Trajectory Clustering: Which Clustering Method?
Every clustering algorithm needs a metric. You need to define distance between your samples. In your case simple Euclidean distance is not a good idea, especially if the trajectories can have different lengths.
If you define a metric, than you can use any clustering algorithm that allows for custom metric. Probably you do not know the correct number of clusters beforehand, then hierarchical clustering is a good option. K-means doesn't allow for custom metric, but there are modifications of K-means that do (like K-medoids)
The hard part is defining distance between two trajectories (time series). Common approach is DTW (Dynamic Time Warping). To improve performance you can approximate your trajectory by smaller amount of points (many algorithms for that).
It might be a little late but I am also working on the same problem. I suggest you take a look at TRACLUS, an algorithm created by Jae-Gil Lee, Jiawei Han and Kyu-Young Wang, published on SIGMOD’07. http://web.engr.illinois.edu/~hanj/pdf/sigmod07_jglee.pdf
This is so far the best approach I have seen for clustering trajectories because:
- Can discover common sub-trajectories.
- Focuses on Segments instead of points (so it filters out noise-outliers).

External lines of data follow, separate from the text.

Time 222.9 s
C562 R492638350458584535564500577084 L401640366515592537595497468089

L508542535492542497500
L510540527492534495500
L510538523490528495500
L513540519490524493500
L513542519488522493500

- It works over trajectories of different length.
Basically is a 2 phase approach:
Phase one - Partition: Divide trajectories into segments, this is done using MDL Optimization with complexity of O(n) where n is the numbers of points in a given trajectory. Here the input is a set of trajectories and output is a set of segments.
- Complexity: O(n) where n is number of points on a trajectory
- Input: Set of trajectories.
- Output: Set D of segments
Phase two - Group: This phase discovers the clusters using some version of density-based clustering like in DBSCAN. Input in this phase is the set of segments obtained from phase one and some parameters of what constitutes a neighborhood and the minimum amount of lines that can constitute a cluster. Output is a set of clusters. Clustering is done over segments. They define their own distance measure made of 3 components: Parallel distance, perpendicular distance and angular distance. This phase has a complexity of O(n log n) where n is the number of segments.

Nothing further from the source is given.